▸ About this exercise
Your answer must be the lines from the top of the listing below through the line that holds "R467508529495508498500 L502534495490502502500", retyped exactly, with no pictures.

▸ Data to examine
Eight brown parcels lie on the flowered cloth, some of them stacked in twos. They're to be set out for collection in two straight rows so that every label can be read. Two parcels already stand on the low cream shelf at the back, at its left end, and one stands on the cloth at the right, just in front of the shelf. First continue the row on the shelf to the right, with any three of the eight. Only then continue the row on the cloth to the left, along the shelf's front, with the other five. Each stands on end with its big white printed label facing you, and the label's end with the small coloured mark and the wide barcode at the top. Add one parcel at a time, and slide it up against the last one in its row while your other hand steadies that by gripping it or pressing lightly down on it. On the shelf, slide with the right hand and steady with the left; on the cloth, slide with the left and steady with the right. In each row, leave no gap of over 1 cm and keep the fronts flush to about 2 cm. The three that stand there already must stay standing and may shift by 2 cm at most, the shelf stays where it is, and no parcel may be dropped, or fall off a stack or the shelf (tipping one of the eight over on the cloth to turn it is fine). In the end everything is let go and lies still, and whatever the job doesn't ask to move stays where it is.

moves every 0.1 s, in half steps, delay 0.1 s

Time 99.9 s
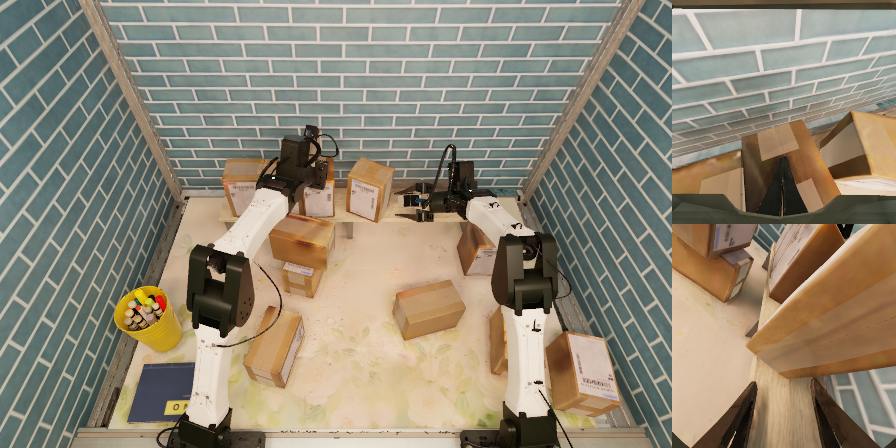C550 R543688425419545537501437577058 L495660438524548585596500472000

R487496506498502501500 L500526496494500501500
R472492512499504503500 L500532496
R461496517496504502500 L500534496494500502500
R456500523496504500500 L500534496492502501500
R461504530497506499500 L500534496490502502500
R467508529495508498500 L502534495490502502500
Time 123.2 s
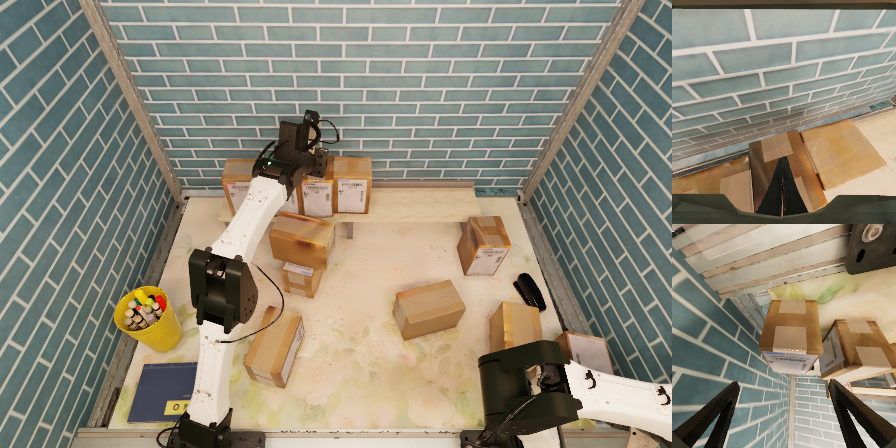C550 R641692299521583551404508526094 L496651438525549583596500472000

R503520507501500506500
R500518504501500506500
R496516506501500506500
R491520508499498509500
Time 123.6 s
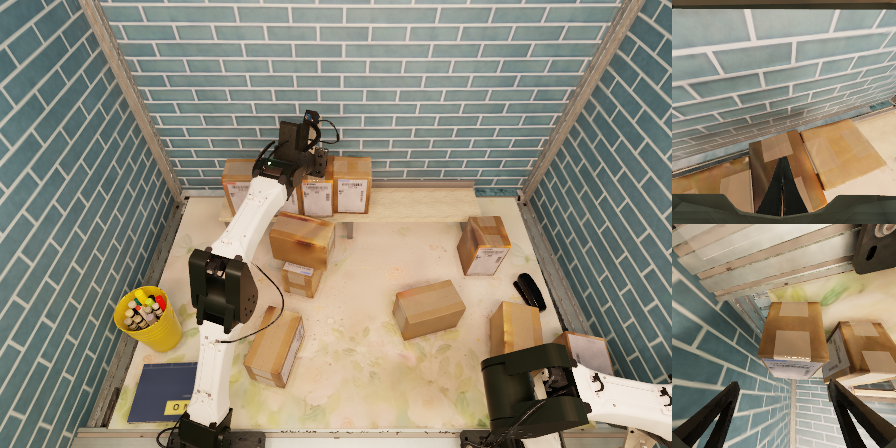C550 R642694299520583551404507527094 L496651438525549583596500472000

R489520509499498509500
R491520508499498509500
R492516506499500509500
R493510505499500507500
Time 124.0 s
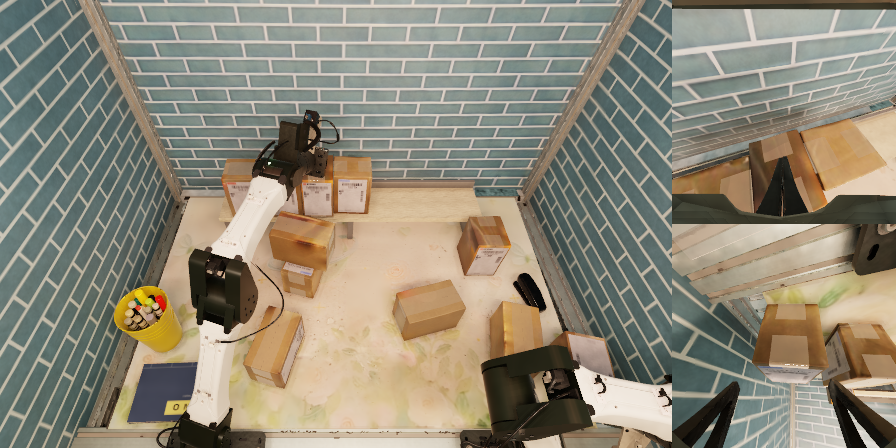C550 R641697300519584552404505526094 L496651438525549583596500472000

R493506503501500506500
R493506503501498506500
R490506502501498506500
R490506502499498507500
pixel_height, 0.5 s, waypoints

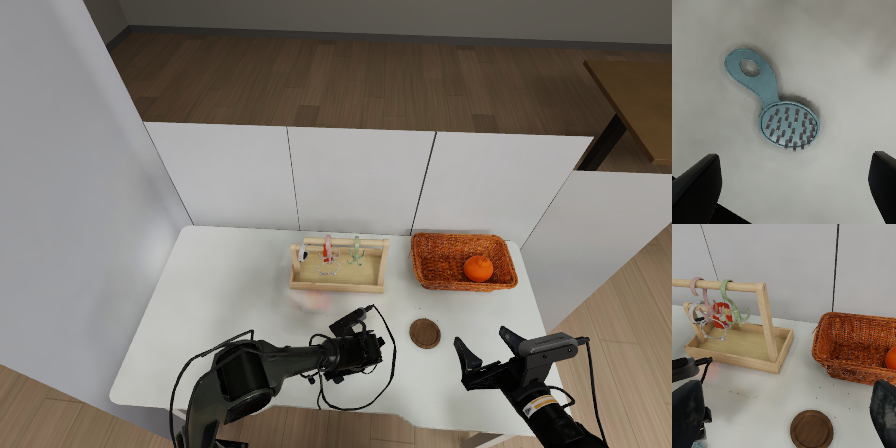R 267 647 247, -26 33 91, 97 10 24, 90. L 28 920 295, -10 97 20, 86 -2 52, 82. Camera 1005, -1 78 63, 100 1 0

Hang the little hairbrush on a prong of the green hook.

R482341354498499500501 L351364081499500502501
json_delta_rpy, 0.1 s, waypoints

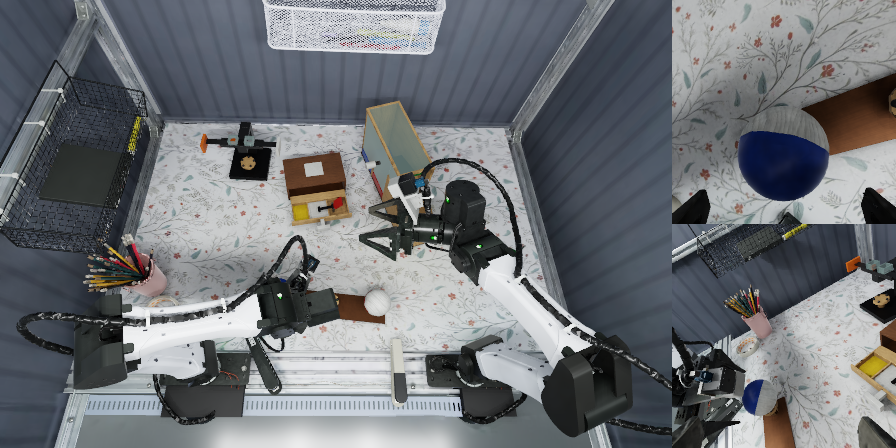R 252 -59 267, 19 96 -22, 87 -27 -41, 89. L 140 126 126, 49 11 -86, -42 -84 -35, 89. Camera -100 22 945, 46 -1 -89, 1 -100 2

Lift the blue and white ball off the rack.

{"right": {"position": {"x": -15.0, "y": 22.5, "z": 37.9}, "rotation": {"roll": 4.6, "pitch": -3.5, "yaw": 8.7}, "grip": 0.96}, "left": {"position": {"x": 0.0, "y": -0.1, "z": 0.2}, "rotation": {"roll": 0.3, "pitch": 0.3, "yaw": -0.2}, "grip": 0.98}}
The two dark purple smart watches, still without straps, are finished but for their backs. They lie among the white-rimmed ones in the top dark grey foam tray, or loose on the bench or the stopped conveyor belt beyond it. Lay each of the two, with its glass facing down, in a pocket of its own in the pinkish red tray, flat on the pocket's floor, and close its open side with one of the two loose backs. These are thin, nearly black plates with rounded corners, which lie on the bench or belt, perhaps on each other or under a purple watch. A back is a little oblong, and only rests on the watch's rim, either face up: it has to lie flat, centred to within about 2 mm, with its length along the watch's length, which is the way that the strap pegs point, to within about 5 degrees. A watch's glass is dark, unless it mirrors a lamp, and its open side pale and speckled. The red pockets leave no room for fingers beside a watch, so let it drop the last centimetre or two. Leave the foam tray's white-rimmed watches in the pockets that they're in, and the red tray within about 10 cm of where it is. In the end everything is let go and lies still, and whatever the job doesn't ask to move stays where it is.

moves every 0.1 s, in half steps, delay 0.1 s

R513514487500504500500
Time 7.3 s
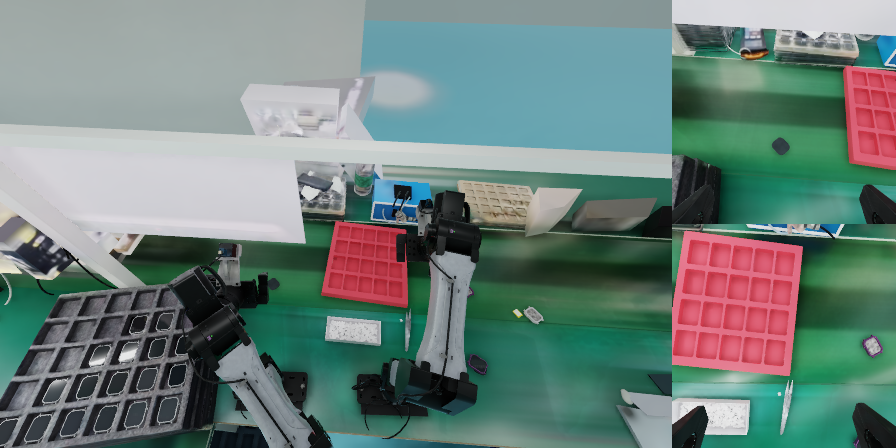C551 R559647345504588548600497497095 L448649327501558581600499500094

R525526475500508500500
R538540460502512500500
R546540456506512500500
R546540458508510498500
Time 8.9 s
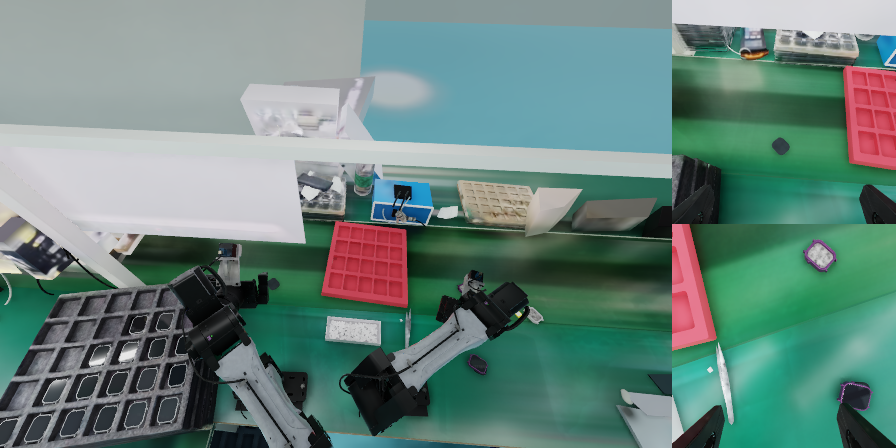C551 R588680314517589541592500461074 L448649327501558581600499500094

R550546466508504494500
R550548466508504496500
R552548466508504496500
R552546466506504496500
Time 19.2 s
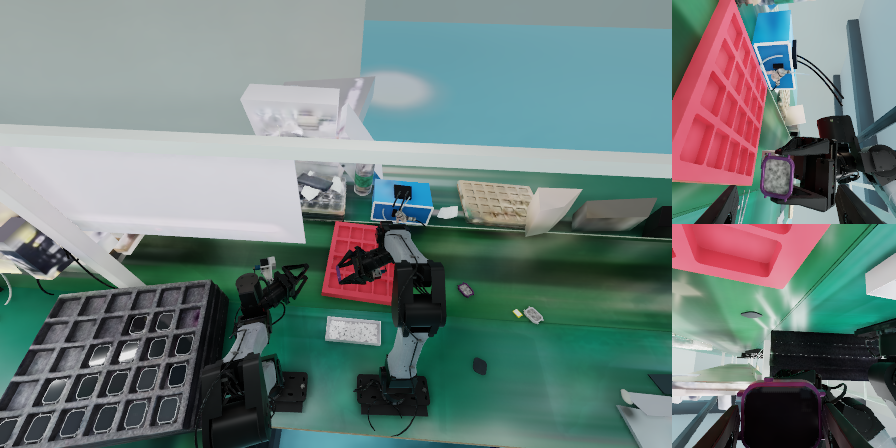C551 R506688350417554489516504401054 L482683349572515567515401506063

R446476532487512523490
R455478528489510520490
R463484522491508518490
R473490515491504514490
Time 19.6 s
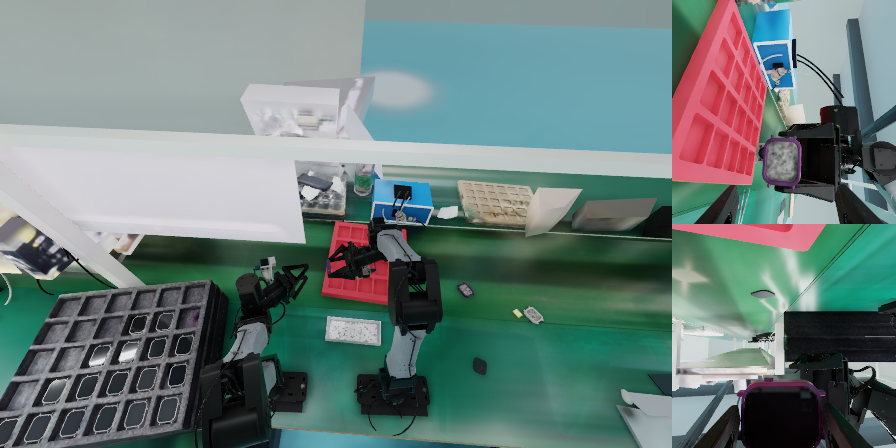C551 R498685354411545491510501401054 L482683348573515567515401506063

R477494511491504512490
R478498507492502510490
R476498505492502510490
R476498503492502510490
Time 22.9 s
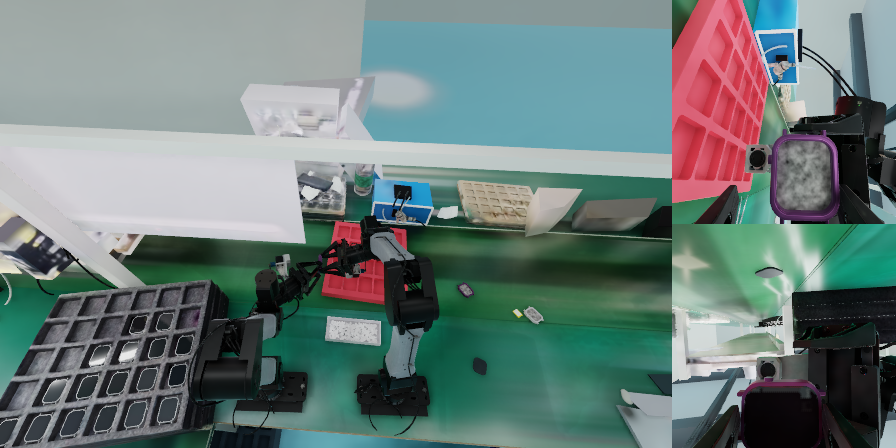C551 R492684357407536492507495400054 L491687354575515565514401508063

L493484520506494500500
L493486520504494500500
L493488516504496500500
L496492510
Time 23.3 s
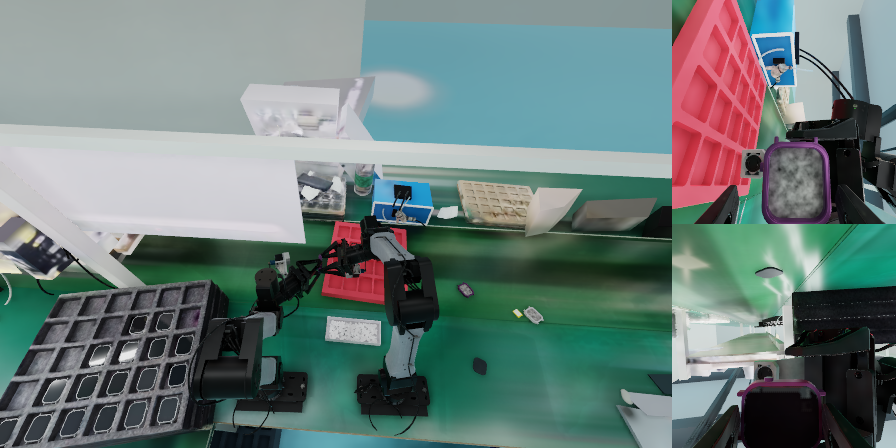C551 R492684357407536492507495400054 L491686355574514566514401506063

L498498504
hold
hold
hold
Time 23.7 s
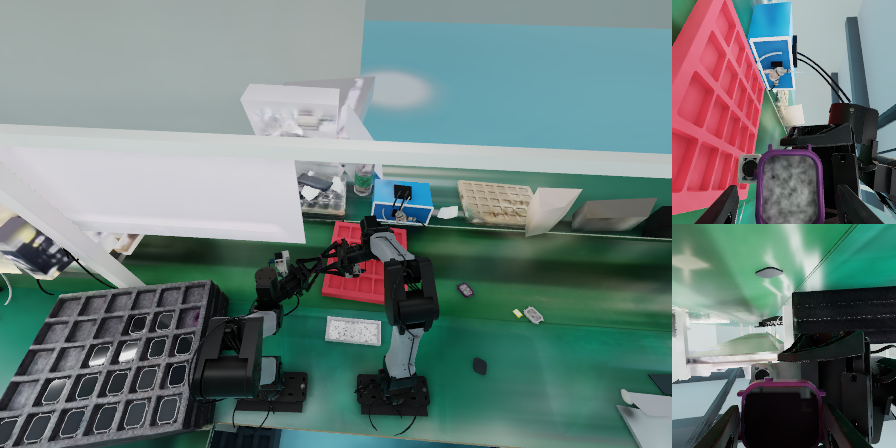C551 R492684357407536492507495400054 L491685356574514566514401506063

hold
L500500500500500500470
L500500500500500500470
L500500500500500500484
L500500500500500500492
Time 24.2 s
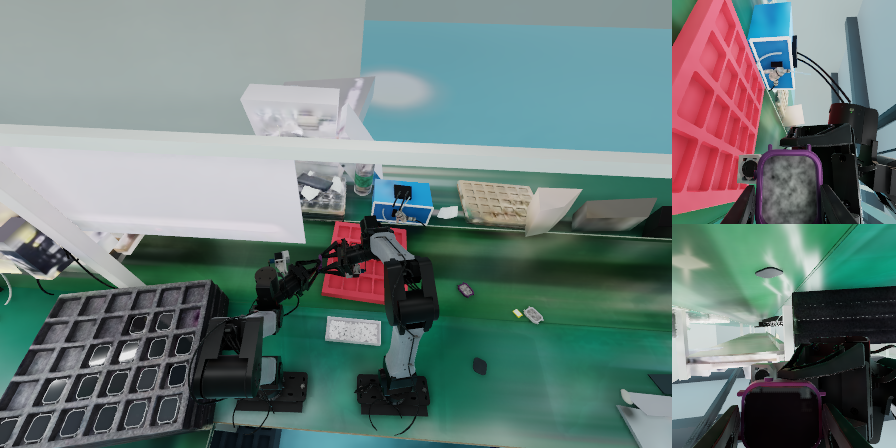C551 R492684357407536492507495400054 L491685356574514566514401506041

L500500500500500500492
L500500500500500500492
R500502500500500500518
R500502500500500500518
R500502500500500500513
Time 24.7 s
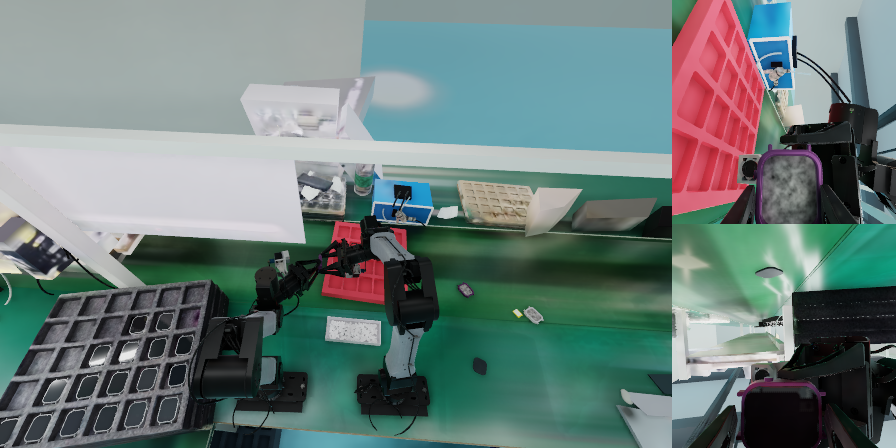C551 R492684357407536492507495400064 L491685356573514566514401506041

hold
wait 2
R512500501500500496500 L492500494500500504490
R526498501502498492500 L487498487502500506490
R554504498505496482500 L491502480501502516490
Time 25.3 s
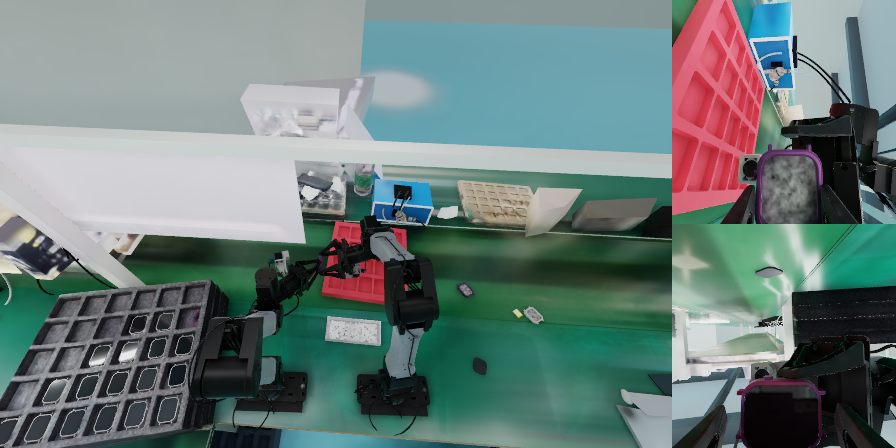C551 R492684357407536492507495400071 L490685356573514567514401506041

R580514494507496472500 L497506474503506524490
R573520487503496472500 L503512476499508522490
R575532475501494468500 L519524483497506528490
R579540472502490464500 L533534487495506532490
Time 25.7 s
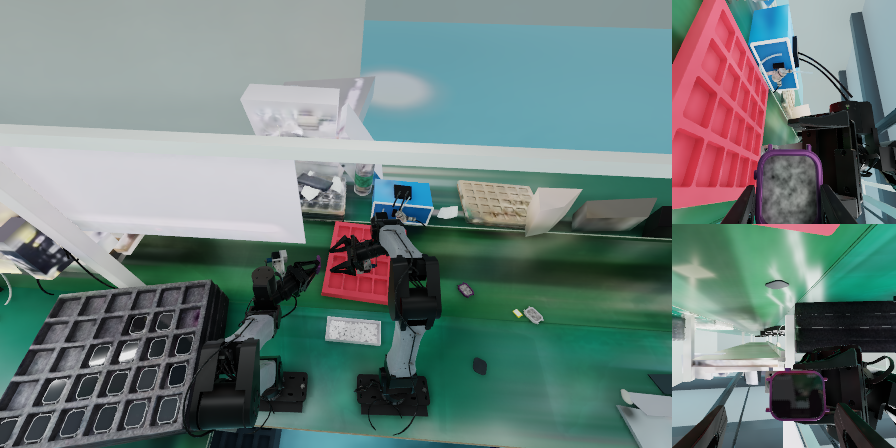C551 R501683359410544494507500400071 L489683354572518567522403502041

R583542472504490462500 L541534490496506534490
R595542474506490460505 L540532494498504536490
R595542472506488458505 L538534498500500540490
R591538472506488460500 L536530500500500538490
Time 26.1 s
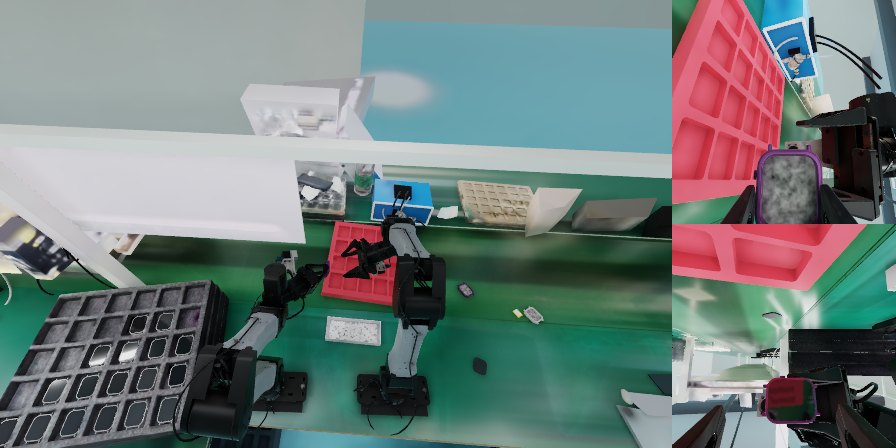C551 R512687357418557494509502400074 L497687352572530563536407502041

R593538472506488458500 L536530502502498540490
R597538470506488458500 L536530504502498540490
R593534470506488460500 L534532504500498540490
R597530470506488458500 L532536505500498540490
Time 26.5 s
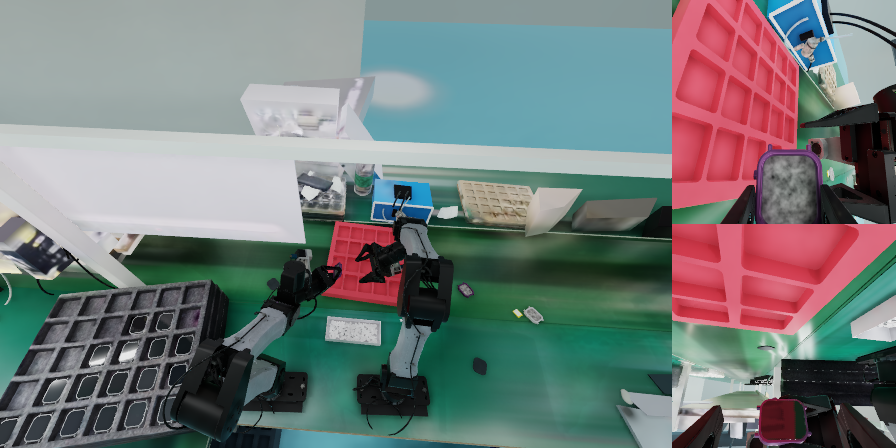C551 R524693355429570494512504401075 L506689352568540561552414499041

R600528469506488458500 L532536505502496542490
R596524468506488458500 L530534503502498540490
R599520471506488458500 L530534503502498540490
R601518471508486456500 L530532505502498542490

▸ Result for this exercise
Eight brown parcels lie on the flowered cloth, some of them stacked in twos. They're to be set out for collection in two straight rows so that every label can be read. Two parcels already stand on the low cream shelf at the back, at its left end, and one stands on the cloth at the right, just in front of the shelf. First continue the row on the shelf to the right, with any three of the eight. Only then continue the row on the cloth to the left, along the shelf's front, with the other five. Each stands on end with its big white printed label facing you, and the label's end with the small coloured mark and the wide barcode at the top. Add one parcel at a time, and slide it up against the last one in its row while your other hand steadies that by gripping it or pressing lightly down on it. On the shelf, slide with the right hand and steady with the left; on the cloth, slide with the left and steady with the right. In each row, leave no gap of over 1 cm and keep the fronts flush to about 2 cm. The three that stand there already must stay standing and may shift by 2 cm at most, the shelf stays where it is, and no parcel may be dropped, or fall off a stack or the shelf (tipping one of the eight over on the cloth to turn it is fine). In the end everything is let go and lies still, and whatever the job doesn't ask to move stays where it is.

moves every 0.1 s, in half steps, delay 0.1 s

Time 99.9 s
C550 R543688425419545537501437577058 L495660438524548585596500472000

R487496506498502501500 L500526496494500501500
R472492512499504503500 L500532496
R461496517496504502500 L500534496494500502500
R456500523496504500500 L500534496492502501500
R461504530497506499500 L500534496490502502500
R467508529495508498500 L502534495490502502500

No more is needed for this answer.